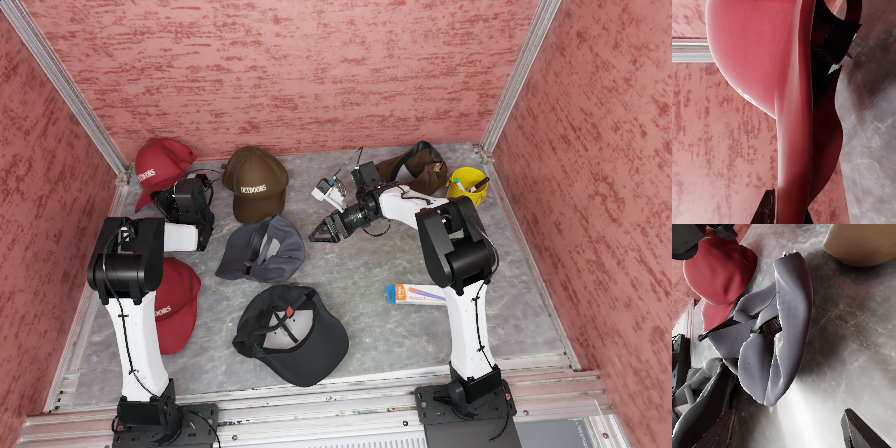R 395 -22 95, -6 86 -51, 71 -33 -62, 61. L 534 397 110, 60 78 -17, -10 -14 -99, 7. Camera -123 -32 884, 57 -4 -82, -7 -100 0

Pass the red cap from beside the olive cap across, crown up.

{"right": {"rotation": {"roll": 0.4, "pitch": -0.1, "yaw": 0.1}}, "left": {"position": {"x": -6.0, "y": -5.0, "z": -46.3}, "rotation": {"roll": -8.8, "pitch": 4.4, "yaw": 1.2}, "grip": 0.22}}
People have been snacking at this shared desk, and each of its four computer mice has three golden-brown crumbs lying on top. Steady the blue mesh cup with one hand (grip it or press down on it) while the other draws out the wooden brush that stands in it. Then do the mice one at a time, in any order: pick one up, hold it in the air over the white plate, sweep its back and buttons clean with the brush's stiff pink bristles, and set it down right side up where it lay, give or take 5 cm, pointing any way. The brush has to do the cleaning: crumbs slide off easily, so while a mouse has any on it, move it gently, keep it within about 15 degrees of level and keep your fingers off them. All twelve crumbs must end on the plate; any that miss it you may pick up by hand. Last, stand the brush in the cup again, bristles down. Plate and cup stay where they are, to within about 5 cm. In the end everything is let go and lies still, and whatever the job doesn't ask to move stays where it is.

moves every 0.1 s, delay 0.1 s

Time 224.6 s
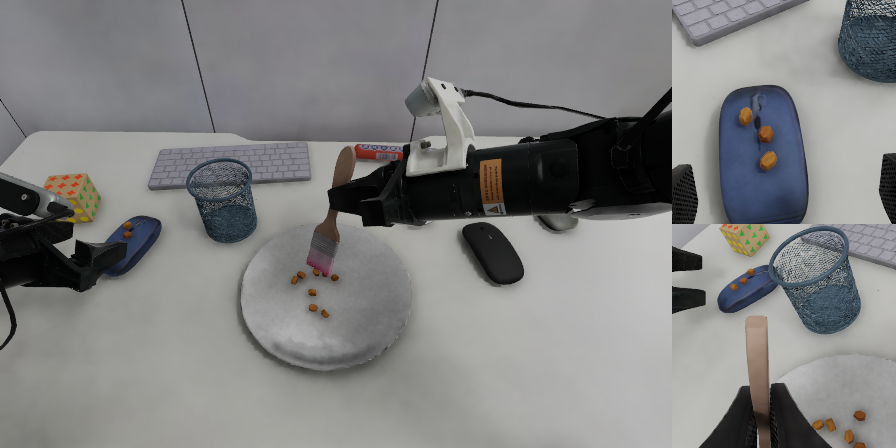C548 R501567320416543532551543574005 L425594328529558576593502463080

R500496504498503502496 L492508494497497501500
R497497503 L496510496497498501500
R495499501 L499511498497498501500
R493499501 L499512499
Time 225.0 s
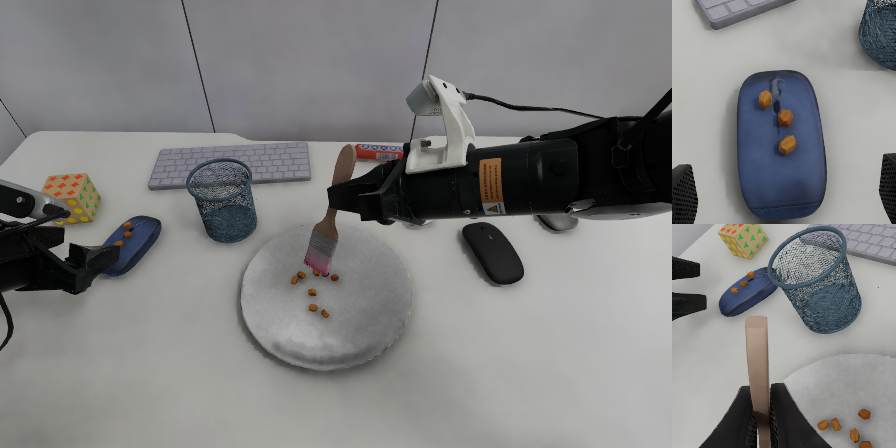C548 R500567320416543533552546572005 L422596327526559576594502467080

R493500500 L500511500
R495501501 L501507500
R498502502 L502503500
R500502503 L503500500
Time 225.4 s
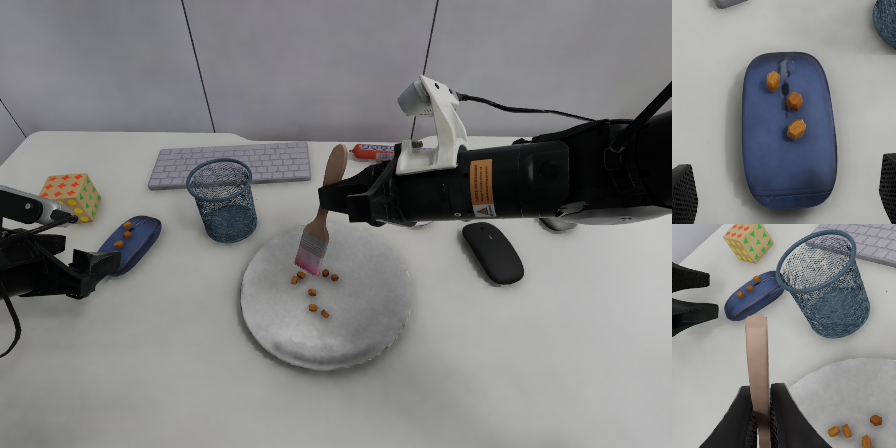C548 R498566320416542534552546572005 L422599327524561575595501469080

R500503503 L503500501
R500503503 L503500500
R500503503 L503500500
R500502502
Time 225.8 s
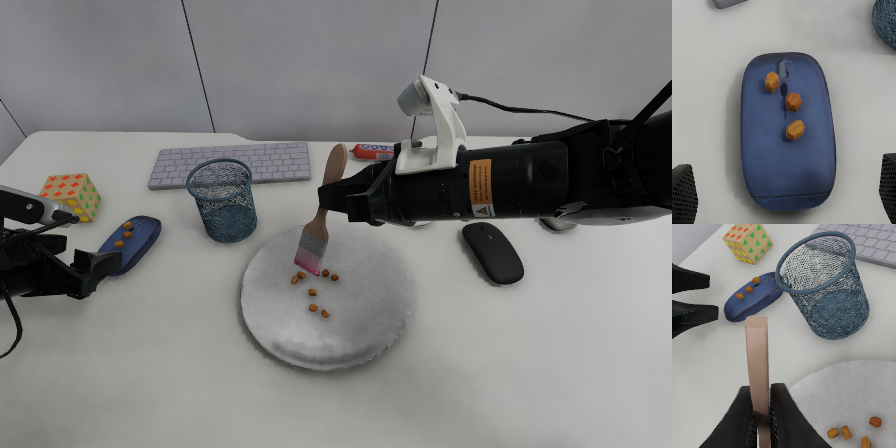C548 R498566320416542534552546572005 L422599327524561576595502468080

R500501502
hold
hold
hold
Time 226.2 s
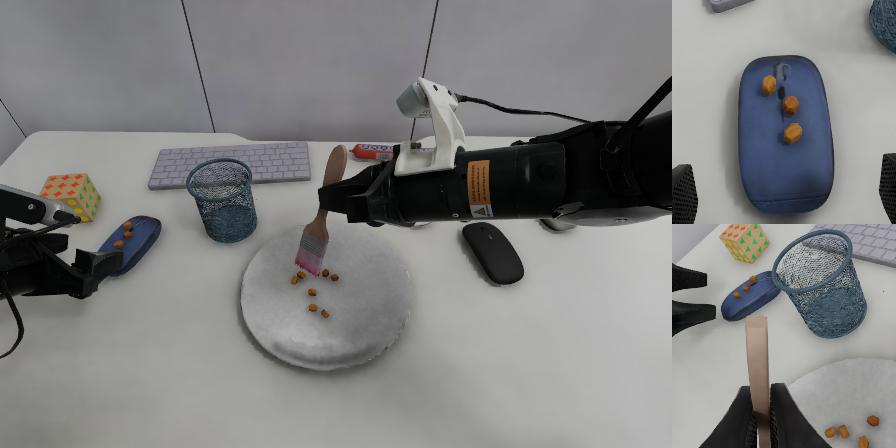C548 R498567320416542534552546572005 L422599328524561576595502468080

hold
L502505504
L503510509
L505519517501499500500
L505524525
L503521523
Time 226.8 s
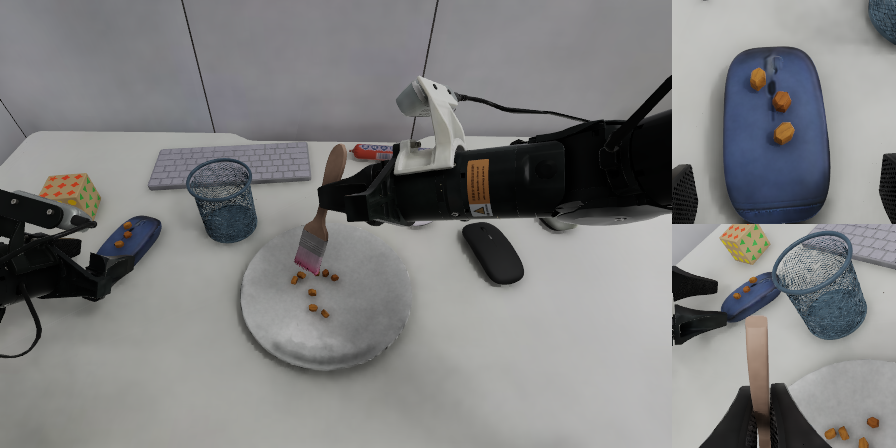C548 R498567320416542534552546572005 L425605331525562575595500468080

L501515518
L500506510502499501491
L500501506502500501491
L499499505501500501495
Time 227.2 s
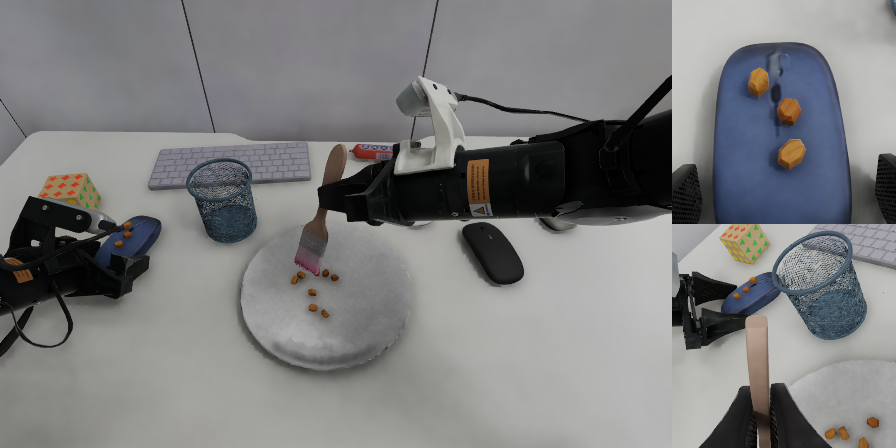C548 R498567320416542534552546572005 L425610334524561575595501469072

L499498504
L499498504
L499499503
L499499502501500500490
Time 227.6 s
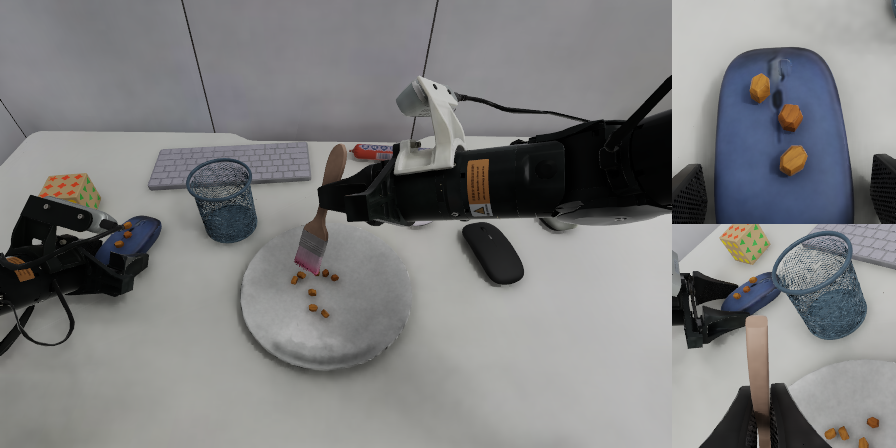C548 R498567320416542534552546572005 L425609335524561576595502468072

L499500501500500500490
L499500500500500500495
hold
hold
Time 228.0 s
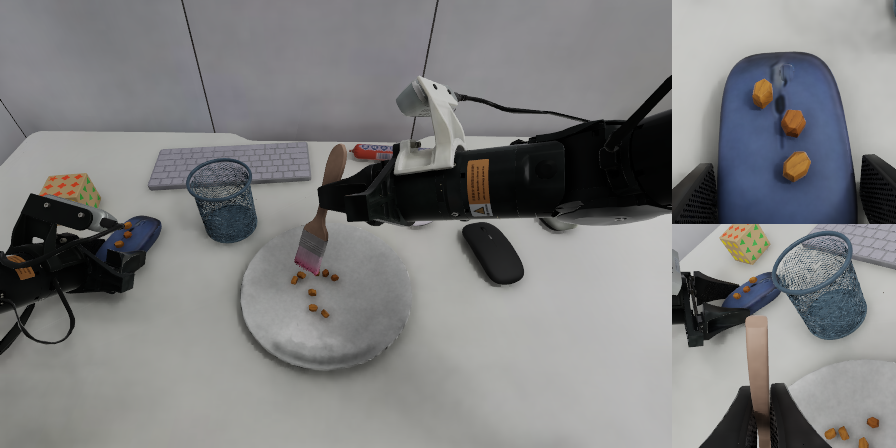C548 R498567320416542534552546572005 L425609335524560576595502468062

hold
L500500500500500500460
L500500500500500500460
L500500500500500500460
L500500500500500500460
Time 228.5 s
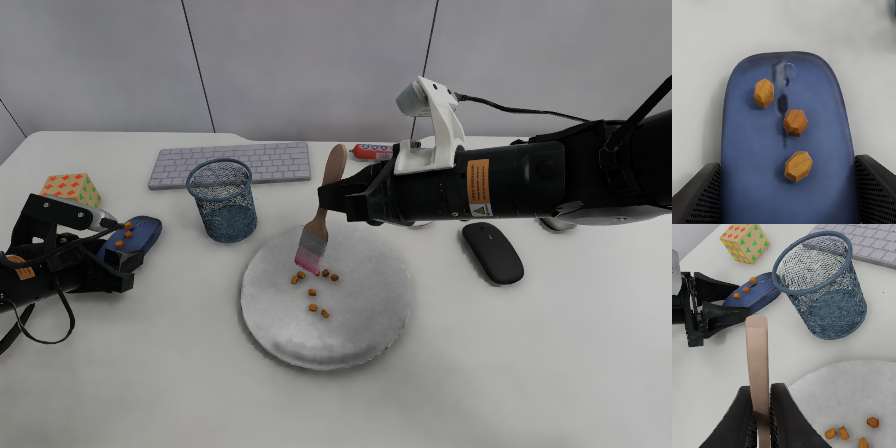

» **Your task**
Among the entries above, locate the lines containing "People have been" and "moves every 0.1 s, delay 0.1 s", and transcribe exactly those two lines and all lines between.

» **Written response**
People have been snacking at this shared desk, and each of its four computer mice has three golden-brown crumbs lying on top. Steady the blue mesh cup with one hand (grip it or press down on it) while the other draws out the wooden brush that stands in it. Then do the mice one at a time, in any order: pick one up, hold it in the air over the white plate, sweep its back and buttons clean with the brush's stiff pink bristles, and set it down right side up where it lay, give or take 5 cm, pointing any way. The brush has to do the cleaning: crumbs slide off easily, so while a mouse has any on it, move it gently, keep it within about 15 degrees of level and keep your fingers off them. All twelve crumbs must end on the plate; any that miss it you may pick up by hand. Last, stand the brush in the cup again, bristles down. Plate and cup stay where they are, to within about 5 cm. In the end everything is let go and lies still, and whatever the job doesn't ask to move stays where it is.

moves every 0.1 s, delay 0.1 s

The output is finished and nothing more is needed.